Now, we just purchased an interactive visualization tool and I am looking at the map of the United States depicting the concentration of flu in different states for the last winter. I click on a button to display the vaccine distribution. There it is; I visually detected a direct correlation between the intensity of flu outbreak with the late shipment of vaccines. I noticed that the shipments of vaccine for the state of New York were delayed last year. This gives me a clue to further investigate the case to determine if the correlation is causal. This type of analysis falls under Diagnostic Analytics (discovery).

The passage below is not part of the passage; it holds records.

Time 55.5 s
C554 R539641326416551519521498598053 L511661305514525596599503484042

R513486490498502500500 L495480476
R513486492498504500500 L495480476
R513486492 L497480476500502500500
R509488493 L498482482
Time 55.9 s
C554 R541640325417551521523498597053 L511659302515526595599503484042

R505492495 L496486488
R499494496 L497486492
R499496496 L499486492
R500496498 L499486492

We go to the next phase which is Predictive Analytics. PA is what most people in the industry refer to as Data Analytics. It gives us the probability of different outcomes and it is future-oriented. The US banks have been using it for things like fraud detection. The process of distilling intelligence is more complex and it requires techniques like Statistical Modeling. Back to our examples, I hire a Data Scientist to help me create a model and apply the data to the model in order to identify causal relationships and correlations as they relate to the spread of flu for the winter of 2018. Note that we are now taking about the future. I can use my visualization tool to play around with some variables such as demand, vaccine production rate, quantity… to weight the pluses and minuses of different decisions insofar as how to prepare and tackle the potential problems in the coming months.

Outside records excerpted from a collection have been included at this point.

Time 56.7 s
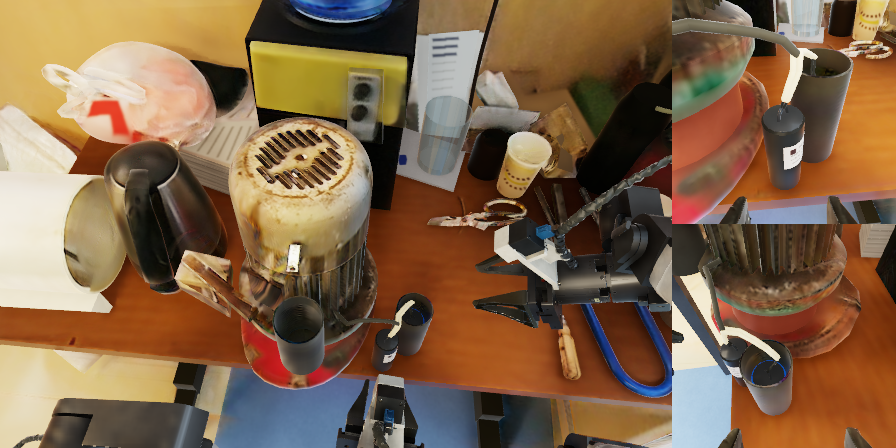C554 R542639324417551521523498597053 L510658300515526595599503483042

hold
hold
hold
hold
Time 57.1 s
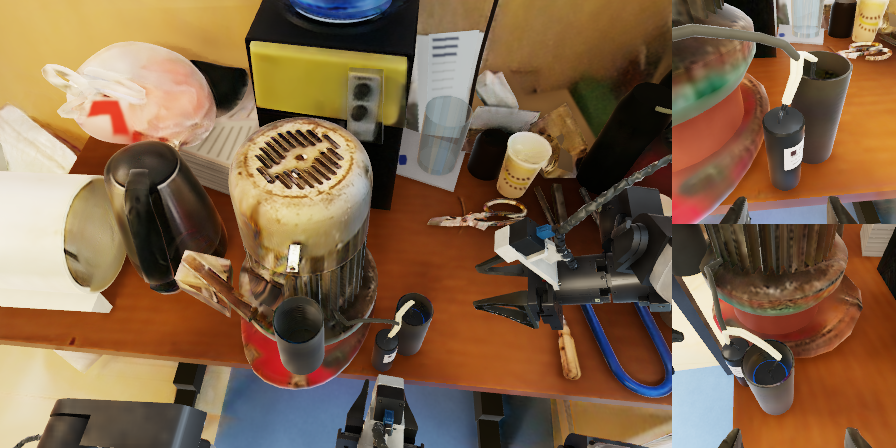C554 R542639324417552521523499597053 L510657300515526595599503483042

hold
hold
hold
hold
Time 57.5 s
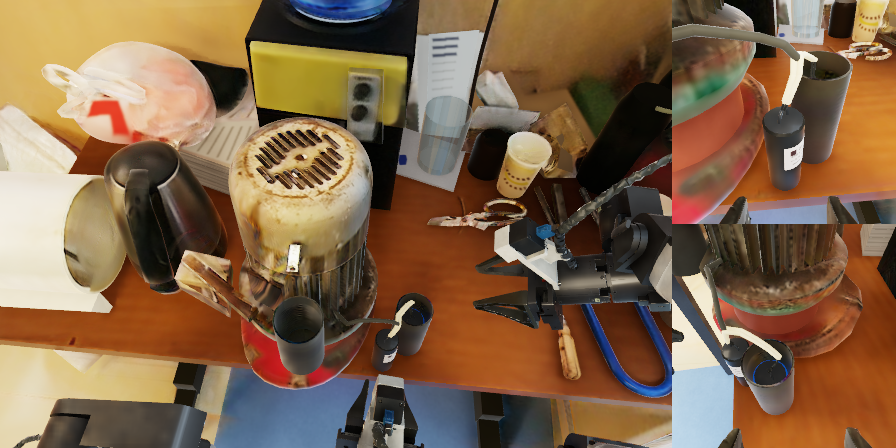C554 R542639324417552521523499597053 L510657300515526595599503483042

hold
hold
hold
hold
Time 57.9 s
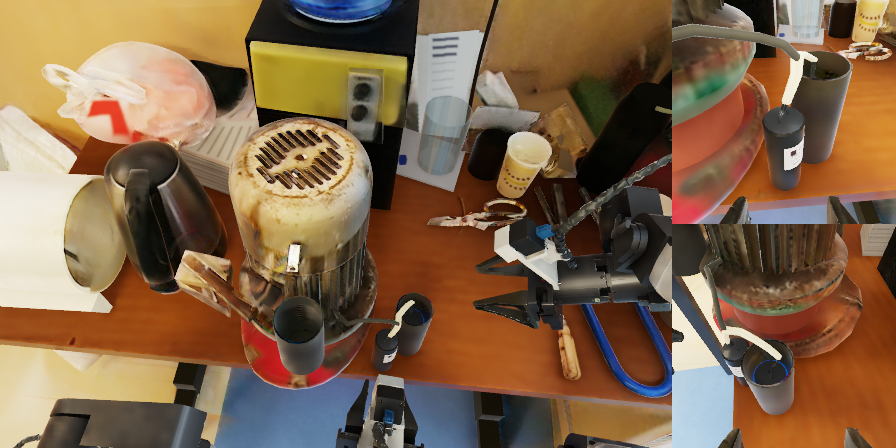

The last phase is the Prescriptive Analytics and that is to integrate our tried-and-true predictive models into our repeatable processes to yield desired outcomes. An automated risk reduction system based on real-time data received from the sensors in a factory would be a good example of its use case.
Finally, here is an example of Big Data. Suppose it’s December 2018 and it happens to be a bad year for the flu epidemic. A new strain of the virus is wreaking havoc, and a drug company has produced a vaccine that is effective in combating the virus. But, the problem is that the company can’t produce them fast enough to meet the demand. Therefore, the Government has to prioritize its shipments. Currently the Government has to wait a considerable amount of time to gather the data from around the country, analyze it, and take action. The process is slow and inefficient. The following includes the contributing factors. Not having fast enough computer systems capable of gathering and storing the data (velocity), not having computer systems that can accommodate the volume of the data pouring in from all of the medical centers in the country (volume), and not having computer systems that can process images, i.e, x-rays (variety).
Big Data technology changed all of that. It solved the velocity-volume-variety problem. We now have computer systems that can handle “Big Data”. The Center for Disease Control may receive the data from hospitals and doctor offices in real-time and Data Analytics Software that sits on the top of Big Data computer system could generate actionable items that can give the Government the agility it needs in times of crises.